Fine-grained, Latency-Aware DVFS Management. Besides C-states, the other major power-management feature of modern processors is dynamic voltage and frequency scaling (DVFS). Previous work proposes fine-grained DVFS control to save power, while avoiding excessive latency degradation. Rubik [kasture2015rubik] scales core frequency at sub-ms scale based on a statistical performance model to save power, while still meeting target tail latency requirements. Swan [zhou2020swan] extends this idea to computational sprinting (e.g., Intel Turbo Boost): requests are initially served on a core operating at low frequency and, depending on the load, Swan scales the frequency up (including sprinting levels) to catch up and meet latency requirements. NMAP [kang2021nmap], focuses on the network stack and leverages transitions between polling and interrupt mode as a signal to drive DVFS management. The new C6A state of AW facilitates the effective use of idle states and makes a simple race-to-halt approach more attractive compared to complex DVFS management techniques.
Workload-Aware Idle State Management. Various proposals exist for techniques that profile incoming request streams and use that information to improve power management decisions. SleepScale [liu2014sleepscale] is a runtime power management tool that selects the most efficient C-state and DVFS setting for a given QoS constraint based on workload profiling information. WASP [yao2017wasp] proposes a two-level power management framework; the first level tries to steer bursty request streams to a subset of servers, such that other machines can leverage deeper, longer-latency idle states; the second level adjusts local power management decisions based on workload characteristics such as job size, arrival pattern and system utilization. Similarly, CARB [zhan2016carb] tries to pack requests into a small subset of cores, while limiting latency degradation, so that the other cores have longer quiet times and can transition to deeper C-states. The idea of packing requests onto a subset of active cores, so as to extend quiet periods on other cores is further explored by other work focusing on both C-state and DVFS management [chou2016dynsleep, asyabi2020peafowl, chou2019mudpm]. These proposals are orthogonal to AW: while our new C6A C-state can provide most of the benefits of a deep idle state at much lower latency, advanced and workload-aware sleep management techniques can still bring additional power savings by enabling cores to enter traditional deeper, higher-latency C-states.
This paper presents the design of AgileWatts (AW): a new C-state architecture that leverages existing power-gating and power-saving technologies and judicious choice for which core units to power gate and which to keep ungated to maximize power reduction while minimizing exit latency overhead.
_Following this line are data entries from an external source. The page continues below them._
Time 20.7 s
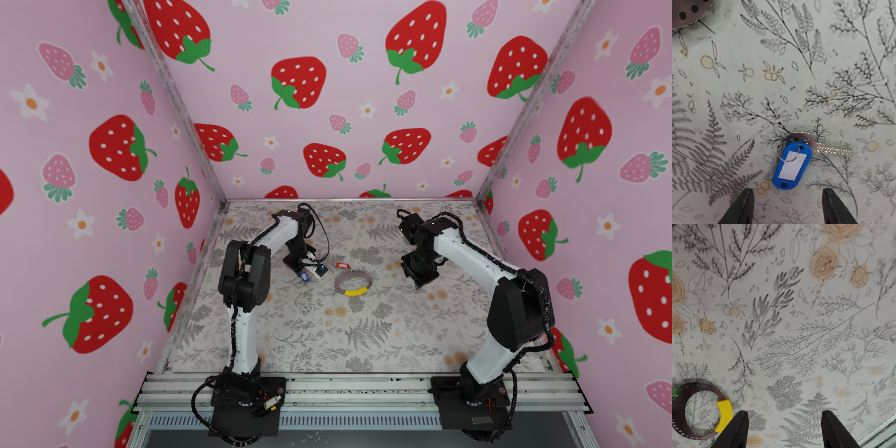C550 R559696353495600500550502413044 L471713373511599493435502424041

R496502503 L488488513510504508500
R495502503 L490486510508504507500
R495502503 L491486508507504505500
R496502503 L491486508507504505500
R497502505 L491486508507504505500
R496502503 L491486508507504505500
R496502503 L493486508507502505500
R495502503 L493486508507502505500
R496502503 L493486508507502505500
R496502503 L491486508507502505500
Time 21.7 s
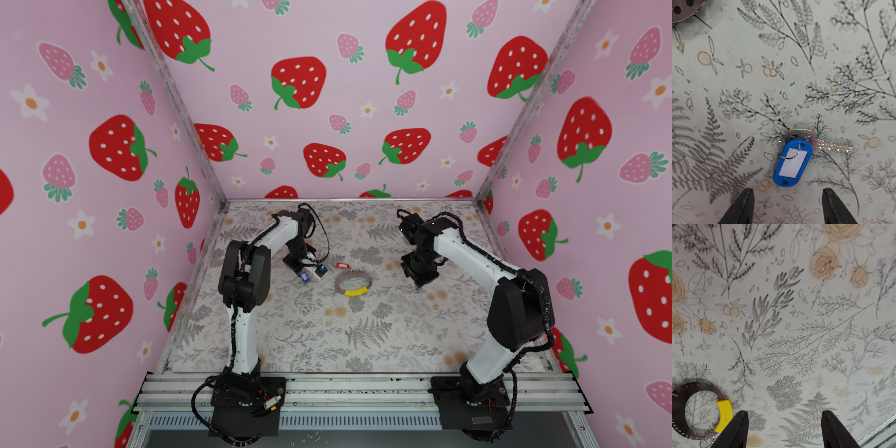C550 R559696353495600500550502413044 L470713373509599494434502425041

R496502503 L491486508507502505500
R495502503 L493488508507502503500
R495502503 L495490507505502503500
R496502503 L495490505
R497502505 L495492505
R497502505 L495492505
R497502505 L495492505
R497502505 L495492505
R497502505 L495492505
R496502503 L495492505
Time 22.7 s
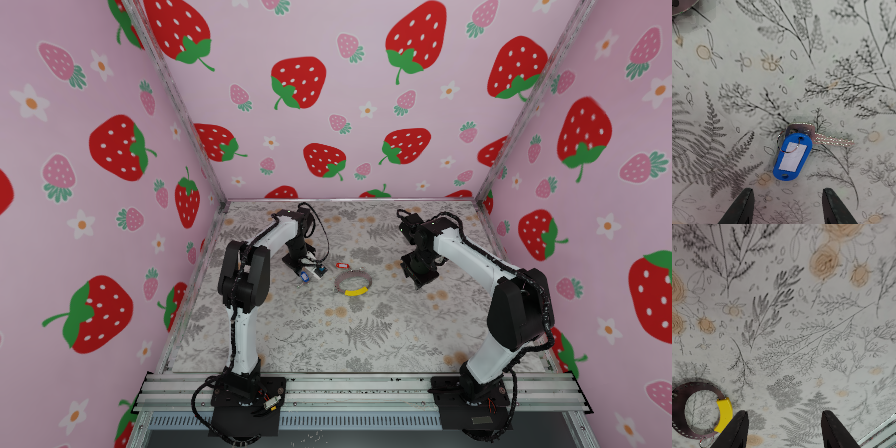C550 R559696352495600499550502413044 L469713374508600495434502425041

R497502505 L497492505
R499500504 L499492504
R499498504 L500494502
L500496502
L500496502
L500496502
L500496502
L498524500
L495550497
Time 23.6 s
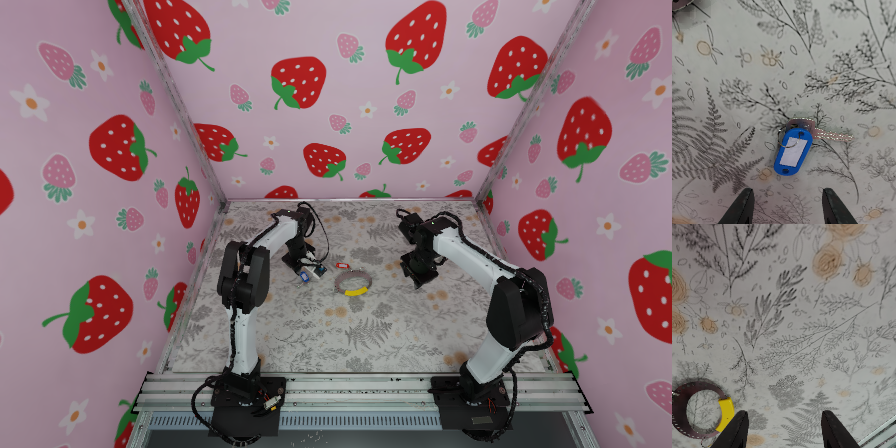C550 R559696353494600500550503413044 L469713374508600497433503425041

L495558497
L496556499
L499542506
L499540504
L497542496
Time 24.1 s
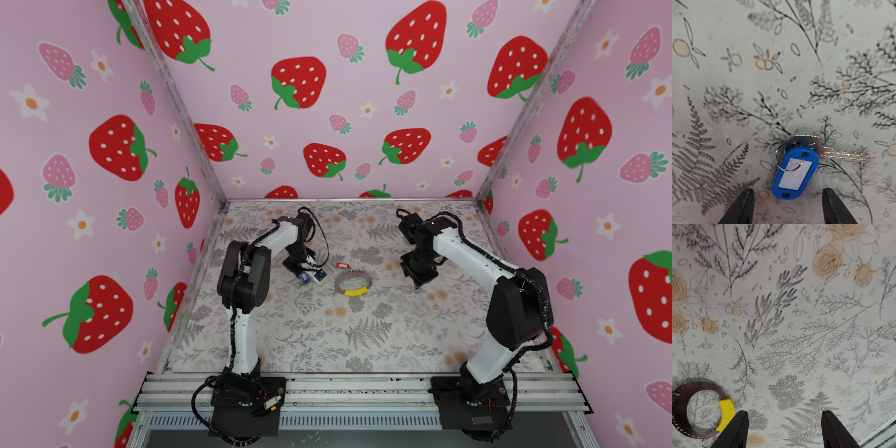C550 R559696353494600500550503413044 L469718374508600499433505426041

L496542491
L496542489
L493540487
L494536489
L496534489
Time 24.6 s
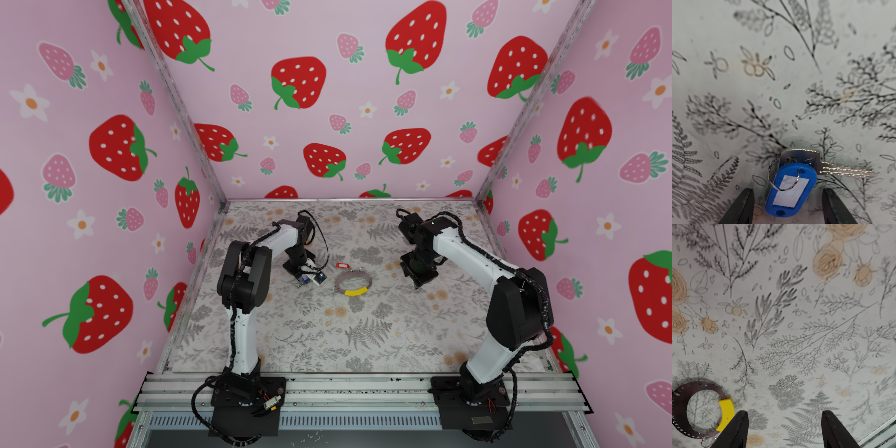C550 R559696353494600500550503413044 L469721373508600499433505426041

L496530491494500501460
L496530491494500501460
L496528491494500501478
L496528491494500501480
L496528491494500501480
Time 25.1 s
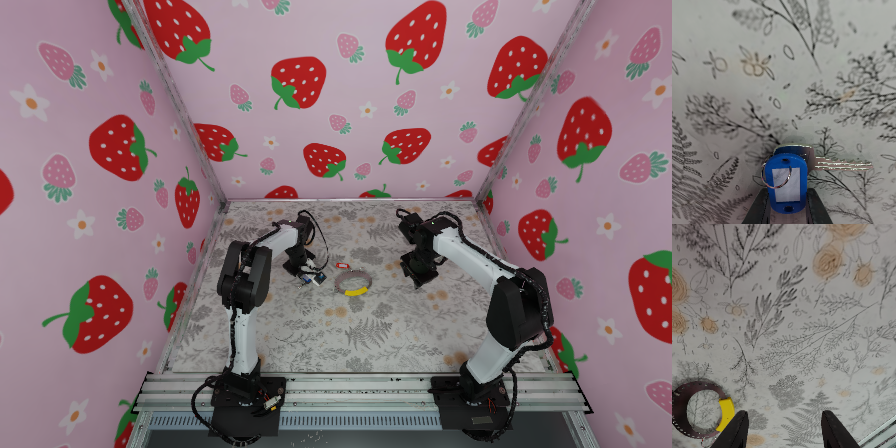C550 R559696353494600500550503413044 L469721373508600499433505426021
AW represents the first attempt to reconcile deep low power states with fast exit latency with an end goal to eliminate killer microseconds that prevent servers running latency critical microservices from entering deep energy saving states. Our detailed evaluation reveals that AW has the potential to realize power savings up to 71% per core at a worst-case 1% performance degradation. These findings support the adoption of AW in future CPUs targeting servers in datacenters running microservices and calls for further research that will explore additional opportunities presented by applications, operating systems, microarchitecture and technology to make deep idle states more energy proportional and latency friendly.